Google has partnered with the University of California Santa Barbara to design and build a hardware for quantum computer in the field of artificial intelligence. Google has joined hands with John Martinis a professor at the University of California, Santa Barbara, because of his development approach in quantum control and quantum information processing and Google wants him to research and develop a new quantum hardware based on superconducting electronics with the aim of expanding artificial intelligence technologies.
Quantum computers could be immensely faster because of the silicon-based semiconductor chips and perform memory processing tasks than any existing computer at certain problems to deliver incredibly higher processing power. That’s because qubits working together can use the quirks of quantum mechanics to make the quantum computer technologically feasible to build and quickly discard incorrect paths to a solution, which provide an acceptable margin of error and home in on the correct one. However, qubits are tricky to operate so error correction is necessary as quantum states are so delicate.

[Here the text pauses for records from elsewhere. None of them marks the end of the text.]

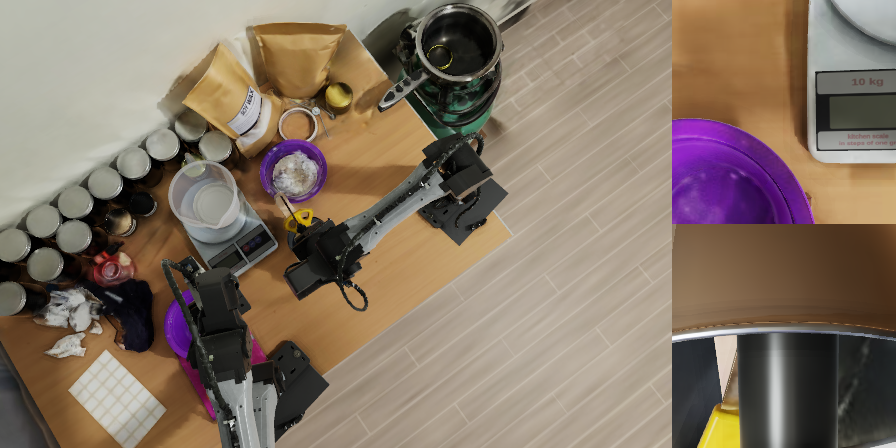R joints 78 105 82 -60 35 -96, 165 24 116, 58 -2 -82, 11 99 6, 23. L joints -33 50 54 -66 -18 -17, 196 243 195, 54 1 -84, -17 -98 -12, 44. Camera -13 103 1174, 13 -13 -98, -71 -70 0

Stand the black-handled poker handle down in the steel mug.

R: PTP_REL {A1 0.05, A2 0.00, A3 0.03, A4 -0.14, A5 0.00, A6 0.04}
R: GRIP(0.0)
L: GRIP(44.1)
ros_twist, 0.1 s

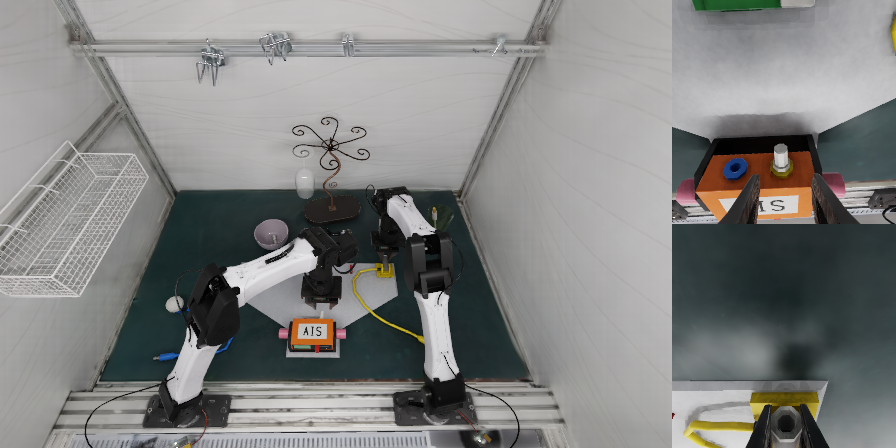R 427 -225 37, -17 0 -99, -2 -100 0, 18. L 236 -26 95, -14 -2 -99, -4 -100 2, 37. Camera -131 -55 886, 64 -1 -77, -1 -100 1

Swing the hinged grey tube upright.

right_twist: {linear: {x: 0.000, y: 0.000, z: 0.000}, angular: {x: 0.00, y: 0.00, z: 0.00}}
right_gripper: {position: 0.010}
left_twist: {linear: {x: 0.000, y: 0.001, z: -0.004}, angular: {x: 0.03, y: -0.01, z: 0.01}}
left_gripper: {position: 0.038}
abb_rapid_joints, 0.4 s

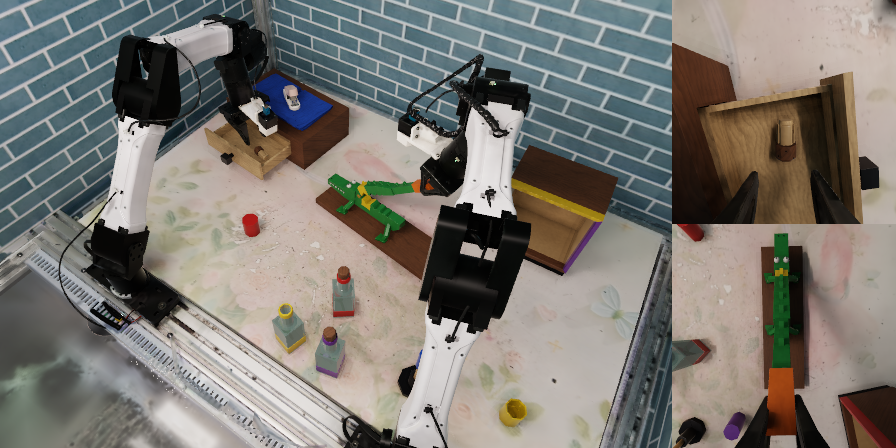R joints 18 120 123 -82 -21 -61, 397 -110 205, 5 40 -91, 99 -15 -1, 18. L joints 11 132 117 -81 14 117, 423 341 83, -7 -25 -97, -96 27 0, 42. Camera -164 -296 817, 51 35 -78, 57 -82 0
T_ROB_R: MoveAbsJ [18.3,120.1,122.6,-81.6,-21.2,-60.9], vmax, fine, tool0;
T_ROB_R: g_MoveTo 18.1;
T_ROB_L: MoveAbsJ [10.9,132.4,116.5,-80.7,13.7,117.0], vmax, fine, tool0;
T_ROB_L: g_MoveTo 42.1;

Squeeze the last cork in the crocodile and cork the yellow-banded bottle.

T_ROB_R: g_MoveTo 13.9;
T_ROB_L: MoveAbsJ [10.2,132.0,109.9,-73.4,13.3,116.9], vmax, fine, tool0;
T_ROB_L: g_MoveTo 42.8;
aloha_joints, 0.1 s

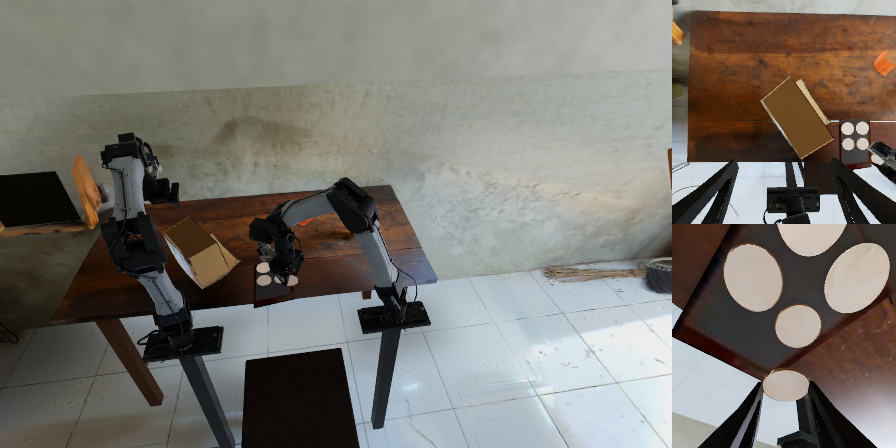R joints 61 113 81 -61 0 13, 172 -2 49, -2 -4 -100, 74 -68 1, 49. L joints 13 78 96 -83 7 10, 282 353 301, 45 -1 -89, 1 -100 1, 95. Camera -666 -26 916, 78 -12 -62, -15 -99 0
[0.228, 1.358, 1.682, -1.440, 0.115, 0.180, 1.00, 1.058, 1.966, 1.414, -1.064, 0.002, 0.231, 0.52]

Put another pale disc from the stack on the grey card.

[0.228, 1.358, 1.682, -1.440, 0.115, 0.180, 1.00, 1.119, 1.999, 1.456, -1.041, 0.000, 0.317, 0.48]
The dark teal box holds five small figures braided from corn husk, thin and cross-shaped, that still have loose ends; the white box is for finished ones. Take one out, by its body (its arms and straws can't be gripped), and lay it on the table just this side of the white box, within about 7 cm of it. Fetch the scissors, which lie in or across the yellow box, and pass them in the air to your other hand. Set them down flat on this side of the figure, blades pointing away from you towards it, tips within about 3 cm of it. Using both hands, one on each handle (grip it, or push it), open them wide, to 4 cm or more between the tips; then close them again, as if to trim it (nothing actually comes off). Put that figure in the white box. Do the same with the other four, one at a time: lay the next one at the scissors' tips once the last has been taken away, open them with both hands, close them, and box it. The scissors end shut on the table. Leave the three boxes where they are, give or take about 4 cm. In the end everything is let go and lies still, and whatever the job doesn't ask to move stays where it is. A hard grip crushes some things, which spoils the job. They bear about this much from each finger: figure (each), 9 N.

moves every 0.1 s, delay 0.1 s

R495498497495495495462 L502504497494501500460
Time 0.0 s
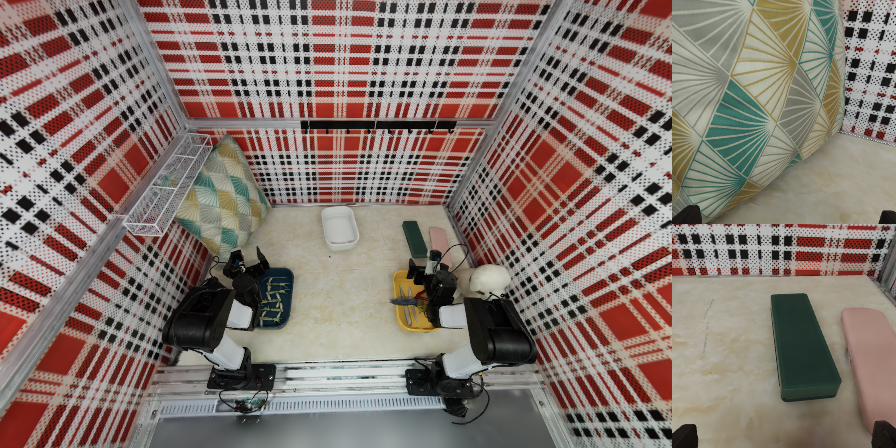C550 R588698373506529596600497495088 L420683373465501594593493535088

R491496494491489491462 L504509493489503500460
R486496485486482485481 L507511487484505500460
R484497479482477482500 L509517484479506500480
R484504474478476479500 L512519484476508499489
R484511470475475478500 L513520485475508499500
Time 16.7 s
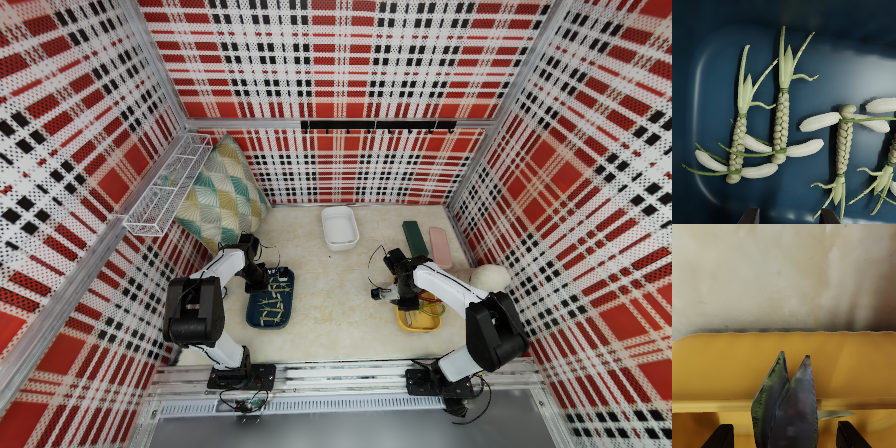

“With an integrated hardware group the Quantum AI team will now be able to implement and test new designs” for quantum processors, testing, along the way, new theoretical knowledge in the area” Neven said, adding that “the D-Wave machine jointly owned by NASA and Google will be upgraded.”
Google co-founder Sergey Brin said, “Google hopes to one day develop 'fully reasoning' artificial intelligence. But despite its acquisition of robot, satellite, and AI firms, the real-life Skynet is still a few years off. Computer scientists have been promising AI "for decades and have not yet delivered, so it would be "foolish" for Google to put a hard date on when Google Now might become self aware.
It is also heard that Google’s D-Wave computer will be upgraded to a 1,000 qubit processor.
Brainguru Technologies, the leading SEM Company in Noida, is waiting to see how the fast quantum computer chip can utilize quantum physics to solve problems.